During 2005, the operations within Banks & Brokers in Australia were divested. The cash flow from these divestments is described in the table below;

 

      GROUP
(SEK m)    2006    2005

Intangible assets

   —      29

Tangible fixed assets

   —      —  

Receivables

   —      —  

Cash equivalents

   —      —  

Long-term liabilities

   —      —  

Current liabilities

   —      —  

Total purchase price

   —      29

Capital gains/losses

   —      —  

Total of purchase price received

   —      29

Less cash equivalents in divested companies

   —      —  

Restructuring reserve

   —      —  

Cash and cash equivalents in divested Group companies

   —      —  

CASH FLOW FROM DIVESTMENTS

   —      29

ITEMS NOT AFFECTING CASH FLOW

Changes in the company’s asset structure related to acquisition are accounted for in the tables above “Cash flow from acquisitions” and “Cash flow from divestments.” Other transactions related to investment and financing operations that do not give rise to payments, despite the fact that they impact the company’s capital and asset structure, encompass depreciation/amortization and impairment, utilization of reserves, share in earnings of associated companies and capital gains/losses.

LIQUIDITY AND FINANCING

Interest-bearing net liabilities amounted to SEK 847 m (572) at the end of the reporting period. OMX’s interest-bearing financial assets totaled SEK 950 m (1,334), of which SEK 21 m (90) represented financial fixed assets.
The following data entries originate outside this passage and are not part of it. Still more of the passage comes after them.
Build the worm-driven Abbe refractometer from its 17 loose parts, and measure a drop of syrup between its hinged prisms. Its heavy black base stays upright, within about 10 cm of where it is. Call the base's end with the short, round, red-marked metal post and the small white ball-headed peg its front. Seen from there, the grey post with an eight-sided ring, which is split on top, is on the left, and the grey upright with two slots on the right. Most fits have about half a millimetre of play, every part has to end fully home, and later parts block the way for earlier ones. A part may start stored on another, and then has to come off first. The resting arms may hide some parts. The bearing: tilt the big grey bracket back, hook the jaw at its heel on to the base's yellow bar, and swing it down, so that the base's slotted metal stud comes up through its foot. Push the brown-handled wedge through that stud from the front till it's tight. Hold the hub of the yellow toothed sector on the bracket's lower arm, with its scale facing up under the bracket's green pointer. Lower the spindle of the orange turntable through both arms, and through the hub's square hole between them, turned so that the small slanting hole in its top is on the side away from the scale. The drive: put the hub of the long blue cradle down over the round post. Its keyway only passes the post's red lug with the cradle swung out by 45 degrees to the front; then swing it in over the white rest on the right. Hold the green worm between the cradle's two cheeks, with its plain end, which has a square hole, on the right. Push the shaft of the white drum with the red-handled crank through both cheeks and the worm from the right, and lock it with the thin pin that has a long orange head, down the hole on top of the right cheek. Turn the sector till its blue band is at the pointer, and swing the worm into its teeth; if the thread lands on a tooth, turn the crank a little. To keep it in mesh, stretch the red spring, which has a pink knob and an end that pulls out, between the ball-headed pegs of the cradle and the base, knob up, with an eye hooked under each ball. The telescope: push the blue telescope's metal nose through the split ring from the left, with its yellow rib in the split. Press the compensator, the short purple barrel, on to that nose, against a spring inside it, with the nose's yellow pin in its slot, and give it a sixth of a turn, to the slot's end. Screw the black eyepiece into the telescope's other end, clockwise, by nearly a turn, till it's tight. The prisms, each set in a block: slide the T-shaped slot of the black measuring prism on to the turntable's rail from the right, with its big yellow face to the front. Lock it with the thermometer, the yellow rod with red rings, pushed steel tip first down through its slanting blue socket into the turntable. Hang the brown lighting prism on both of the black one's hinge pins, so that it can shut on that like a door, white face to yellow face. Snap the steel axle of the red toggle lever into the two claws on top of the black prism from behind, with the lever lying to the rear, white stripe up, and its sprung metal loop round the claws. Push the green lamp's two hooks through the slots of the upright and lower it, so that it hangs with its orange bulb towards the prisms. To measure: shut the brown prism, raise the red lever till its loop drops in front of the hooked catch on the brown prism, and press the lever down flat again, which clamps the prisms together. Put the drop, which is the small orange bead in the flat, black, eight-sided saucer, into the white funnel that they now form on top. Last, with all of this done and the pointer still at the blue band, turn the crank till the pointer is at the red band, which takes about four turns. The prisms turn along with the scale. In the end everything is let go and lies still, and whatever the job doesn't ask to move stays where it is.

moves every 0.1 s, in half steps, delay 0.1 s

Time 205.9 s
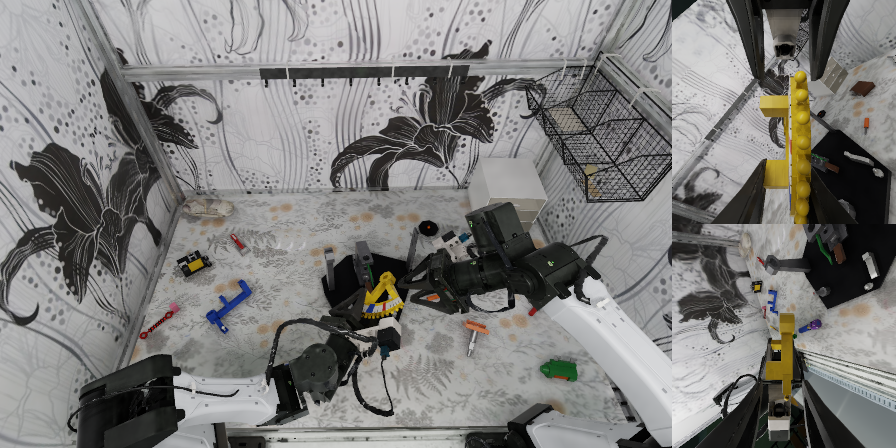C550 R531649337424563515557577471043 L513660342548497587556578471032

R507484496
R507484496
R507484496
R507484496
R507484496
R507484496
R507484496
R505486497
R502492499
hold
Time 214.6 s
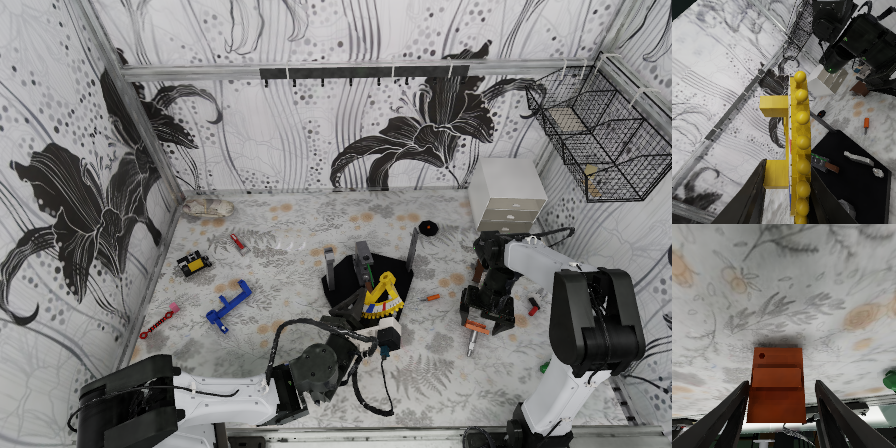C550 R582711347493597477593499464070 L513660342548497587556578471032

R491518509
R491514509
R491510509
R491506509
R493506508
Interest-bearing financial liabilities totaled SEK 1,797 m (1,906), of which SEK 1,360 m (1,400) was long-term.

Agreed credit facilities amounted to SEK 3,741 m (3,033), of which SEK 30 m (0) was utilized. Of the granted credit facilities, SEK 1,335 m (823) refers to clearing operations. Cash equivalents equaled SEK 409 m (915) and consisted of short-term investments and cash and bank balances. Investments with lifetimes shorter than three months are included in the item “Cash equivalents”, since these securities are exposed to an insignificant level of risk and can be readily turned into cash.

NOTE 34. INFORMATION REGARDING THE PARENT COMPANY

OMX AB (publ) is a limited liability company registered in Sweden, with its registered office in Stockholm. The Parent Company’s shares are listed on the stock exchanges in Stockholm, Helsinki, Copenhagen and Iceland. The address of the headquarters is: OMX AB, 105 78 Stockholm, Sweden.
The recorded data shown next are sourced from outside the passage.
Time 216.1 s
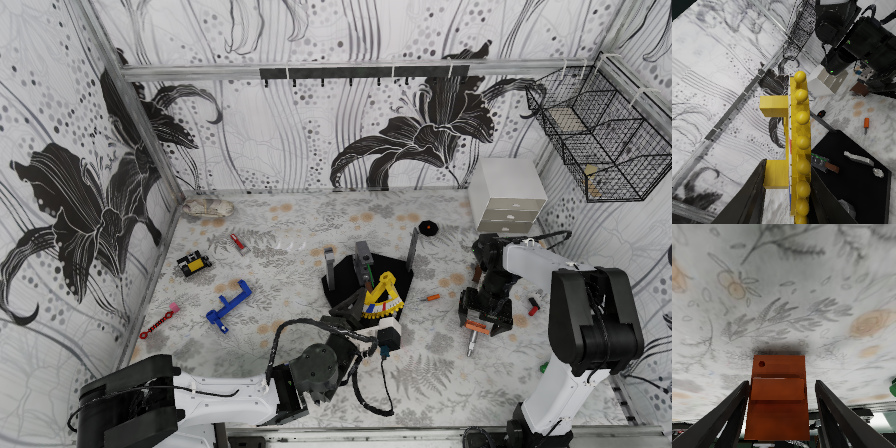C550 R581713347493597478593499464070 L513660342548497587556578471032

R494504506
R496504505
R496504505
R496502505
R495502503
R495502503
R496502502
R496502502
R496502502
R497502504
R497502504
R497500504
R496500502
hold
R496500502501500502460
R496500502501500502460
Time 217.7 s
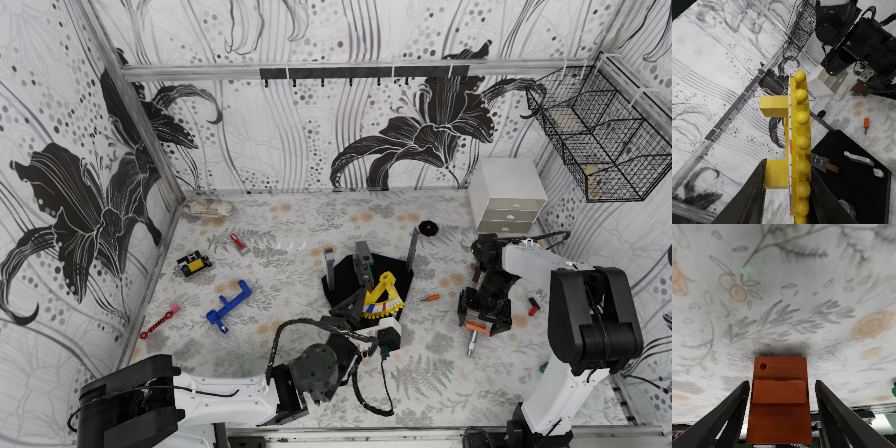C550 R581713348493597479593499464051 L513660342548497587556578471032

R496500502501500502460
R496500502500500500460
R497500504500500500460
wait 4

The consolidated accounts for 2006 comprise the Parent Company and its subsidiaries, referred to collectively as the Group. The Group also includes shareholdings in associated companies.
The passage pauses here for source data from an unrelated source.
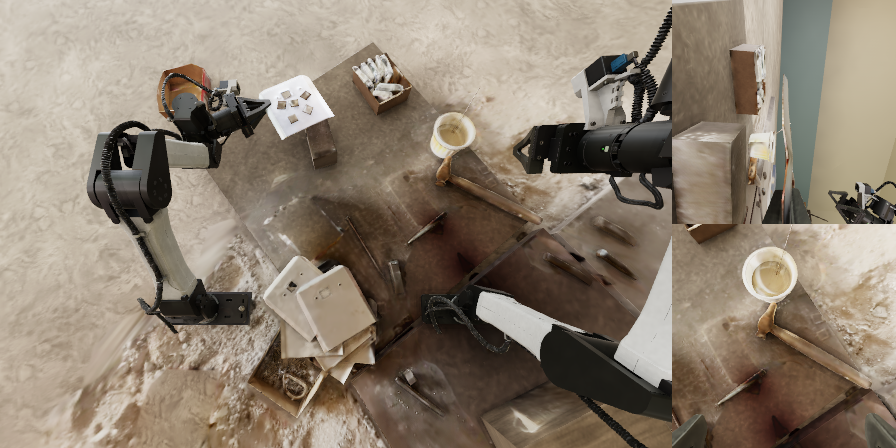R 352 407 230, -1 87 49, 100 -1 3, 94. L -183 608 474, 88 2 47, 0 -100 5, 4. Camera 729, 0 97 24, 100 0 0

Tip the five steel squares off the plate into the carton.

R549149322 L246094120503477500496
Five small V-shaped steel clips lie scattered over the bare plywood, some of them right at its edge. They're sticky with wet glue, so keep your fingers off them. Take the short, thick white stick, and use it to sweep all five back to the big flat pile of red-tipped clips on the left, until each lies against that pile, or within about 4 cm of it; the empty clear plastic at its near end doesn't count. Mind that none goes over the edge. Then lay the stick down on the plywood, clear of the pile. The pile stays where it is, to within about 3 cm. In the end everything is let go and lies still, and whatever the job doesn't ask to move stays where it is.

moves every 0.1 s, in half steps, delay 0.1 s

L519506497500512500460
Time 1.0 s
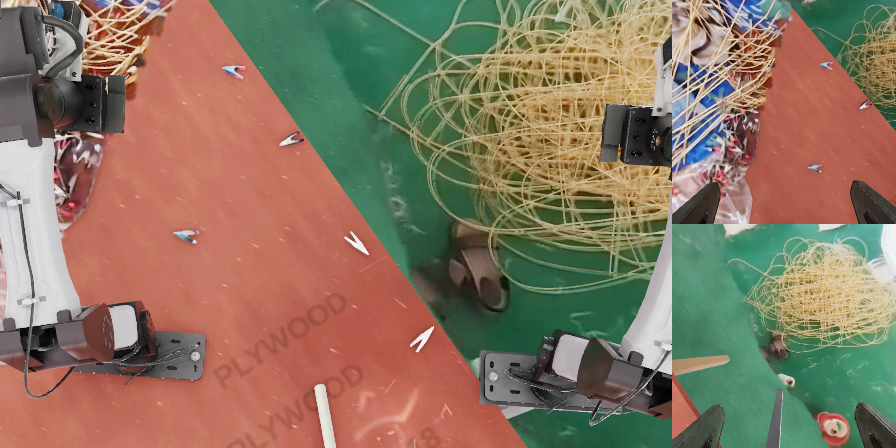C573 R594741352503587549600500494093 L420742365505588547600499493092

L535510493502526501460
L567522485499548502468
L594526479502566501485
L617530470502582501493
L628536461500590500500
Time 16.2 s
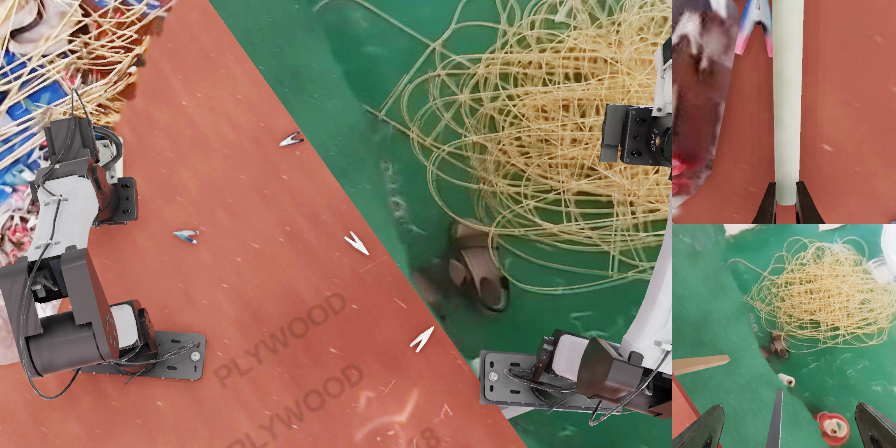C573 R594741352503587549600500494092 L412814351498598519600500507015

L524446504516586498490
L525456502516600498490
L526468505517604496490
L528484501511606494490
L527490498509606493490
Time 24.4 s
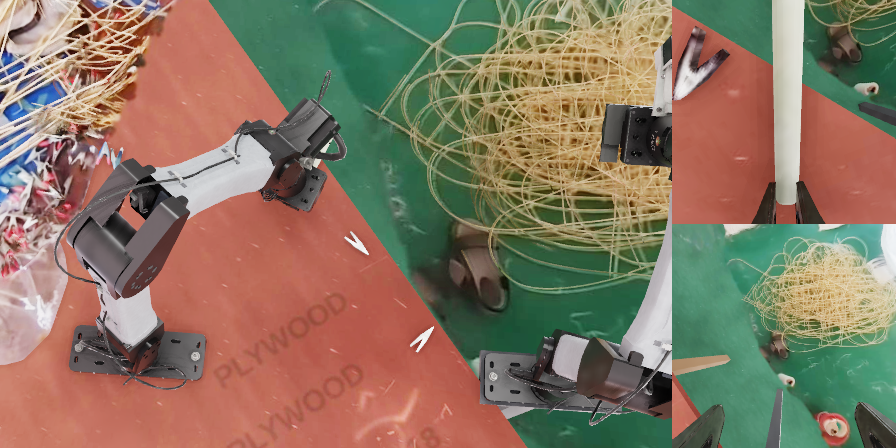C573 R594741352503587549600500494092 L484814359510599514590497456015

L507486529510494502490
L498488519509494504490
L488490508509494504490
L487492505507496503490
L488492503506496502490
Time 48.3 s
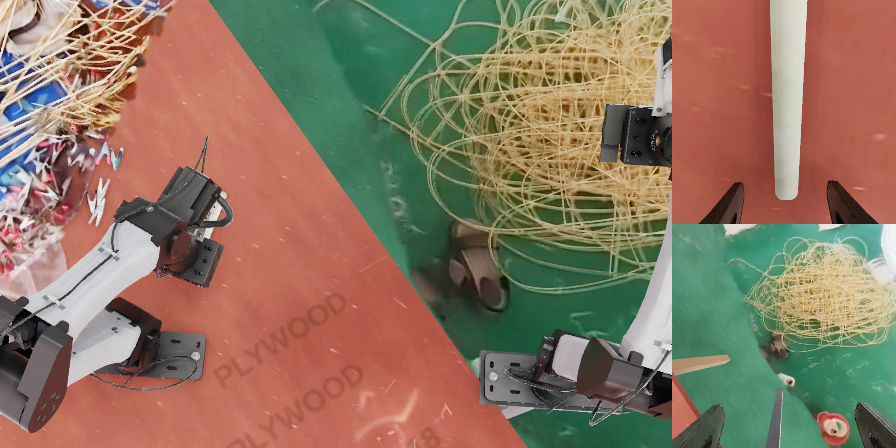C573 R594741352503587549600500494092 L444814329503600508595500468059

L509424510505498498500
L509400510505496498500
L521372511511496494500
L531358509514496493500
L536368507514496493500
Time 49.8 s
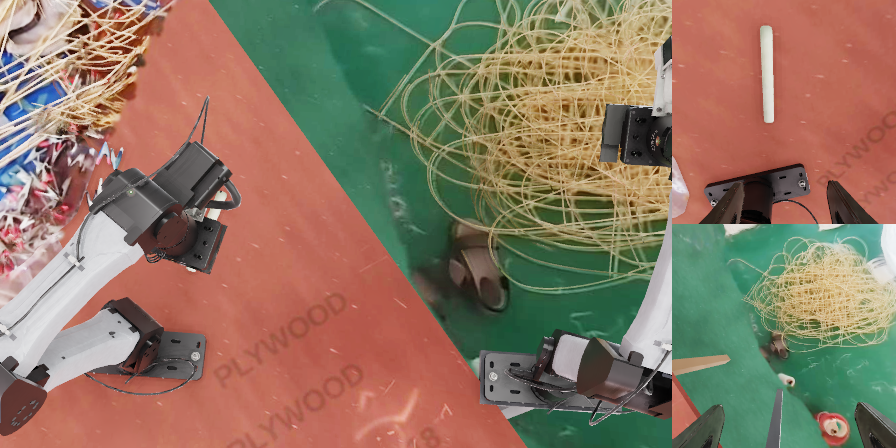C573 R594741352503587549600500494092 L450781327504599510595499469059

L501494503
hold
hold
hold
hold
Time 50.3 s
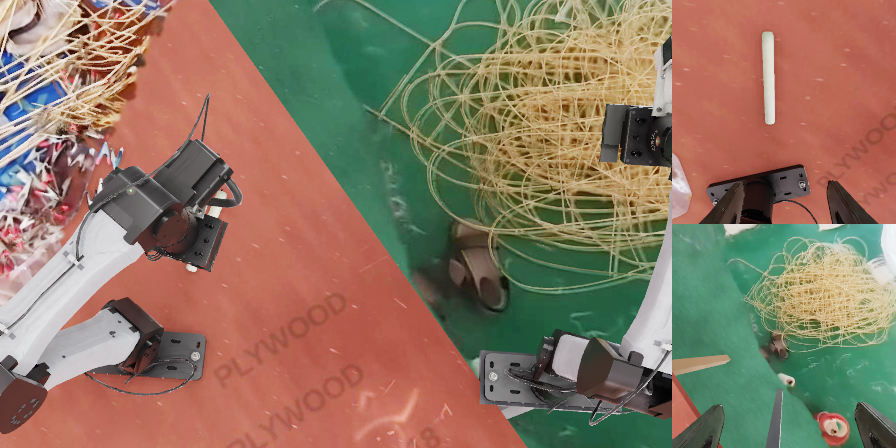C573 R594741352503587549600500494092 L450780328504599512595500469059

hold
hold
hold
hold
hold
NOTE 35. SIGNIFICANT EVENTS AFTER THE END OF THE REPORTING PERIOD

DISCONTINUING OPERATIONS

After the end of the reporting period, OMX signed an agreement with HCL Technologies, the global IT services provider, regarding an extended partnership which means that OMX no longer has any discontinuing operations in the Nordic region. The partnership means that HCL Technologies will assume responsibility for the development and maintenance of systems for securities management targeted to banks and brokers and that the remaining part of the Nordic operations will be moved to Information Services & New Markets business area, and will be included in the Broker Services unit. A number of employees’ work tasks will be within the Market Technology business area to replace consultants and minimize new recruitments. The transferred unit had sales of SEK 160 m and costs of SEK 195 m in 2006. The unit expects to report a profit in 2007. The changes will be implemented in OMX’s financial statements as per January 1, 2007.

SHARE MATCH PROGRAM 2007

On April 12, 2007, the Annual General Meeting of OMXAB approved the proposal of the OMX Board to continue and expand the share match program for senior executives for a second year. The program is targeted at approximately 95 senior executives and key individuals in OMX. The duration of the program is three years and requires employees to invest their own funds in OMX shares. Participants in the program invest in OMX shares and, provided that OMX achieves performance targets related to earnings per share and how the OMX’s shares perform in comparison to its competitors, after three years, participants may obtain a maximum of five matching shares per invested share. President and CEO Magnus Böcker may receive a maximum of eight matching shares per invested OMX share. The number of shares that the participant may buy in the program is limited.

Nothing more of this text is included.